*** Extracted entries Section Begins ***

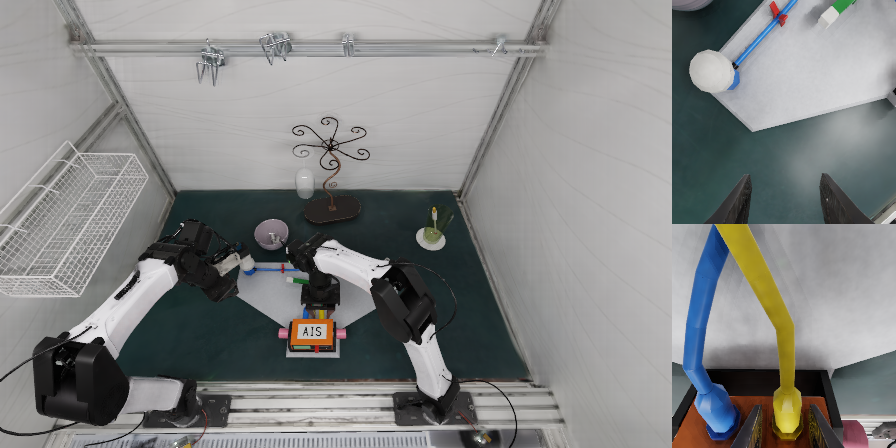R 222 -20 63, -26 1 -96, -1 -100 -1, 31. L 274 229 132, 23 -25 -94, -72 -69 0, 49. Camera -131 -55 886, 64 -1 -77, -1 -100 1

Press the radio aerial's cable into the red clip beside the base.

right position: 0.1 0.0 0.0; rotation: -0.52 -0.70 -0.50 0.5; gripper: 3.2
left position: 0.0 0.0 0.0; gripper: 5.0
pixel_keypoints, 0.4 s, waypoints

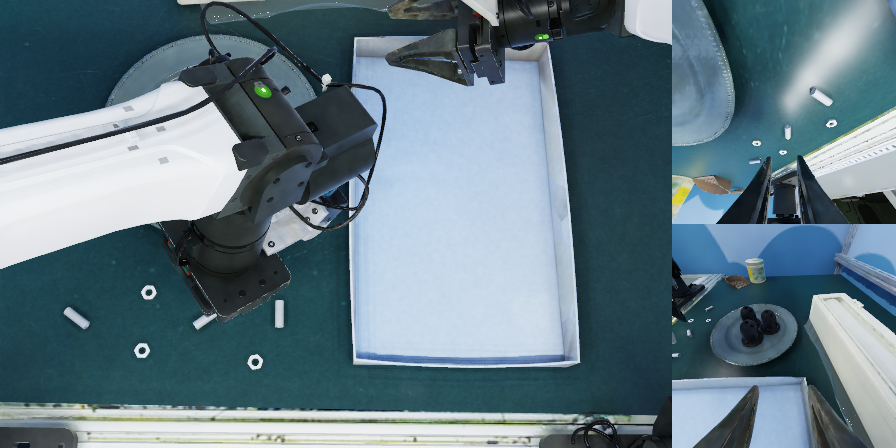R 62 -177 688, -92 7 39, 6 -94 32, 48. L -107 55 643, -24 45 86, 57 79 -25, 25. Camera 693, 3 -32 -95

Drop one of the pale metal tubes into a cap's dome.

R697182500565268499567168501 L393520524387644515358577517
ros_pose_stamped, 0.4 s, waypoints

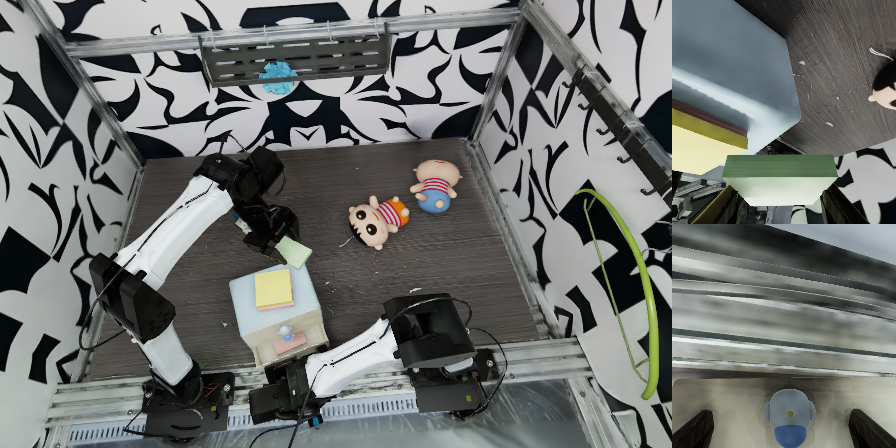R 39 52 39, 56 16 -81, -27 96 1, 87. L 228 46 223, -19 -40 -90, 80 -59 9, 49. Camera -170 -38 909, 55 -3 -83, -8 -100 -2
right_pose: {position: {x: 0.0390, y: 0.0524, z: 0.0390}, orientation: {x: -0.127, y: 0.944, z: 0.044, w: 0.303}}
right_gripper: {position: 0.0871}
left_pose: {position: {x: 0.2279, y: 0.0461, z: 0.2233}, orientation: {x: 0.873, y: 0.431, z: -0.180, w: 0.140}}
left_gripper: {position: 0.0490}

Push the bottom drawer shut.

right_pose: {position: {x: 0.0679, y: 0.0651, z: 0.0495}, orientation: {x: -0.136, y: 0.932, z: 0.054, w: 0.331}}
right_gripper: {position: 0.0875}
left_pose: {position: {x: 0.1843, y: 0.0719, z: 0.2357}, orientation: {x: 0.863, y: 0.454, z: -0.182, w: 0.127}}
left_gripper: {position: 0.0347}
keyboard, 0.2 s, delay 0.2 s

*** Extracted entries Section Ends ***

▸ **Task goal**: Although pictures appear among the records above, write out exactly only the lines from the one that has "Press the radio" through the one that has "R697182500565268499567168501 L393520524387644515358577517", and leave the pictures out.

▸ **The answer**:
Press the radio aerial's cable into the red clip beside the base.

right position: 0.1 0.0 0.0; rotation: -0.52 -0.70 -0.50 0.5; gripper: 3.2
left position: 0.0 0.0 0.0; gripper: 5.0
pixel_keypoints, 0.4 s, waypoints

R 62 -177 688, -92 7 39, 6 -94 32, 48. L -107 55 643, -24 45 86, 57 79 -25, 25. Camera 693, 3 -32 -95

Drop one of the pale metal tubes into a cap's dome.

R697182500565268499567168501 L393520524387644515358577517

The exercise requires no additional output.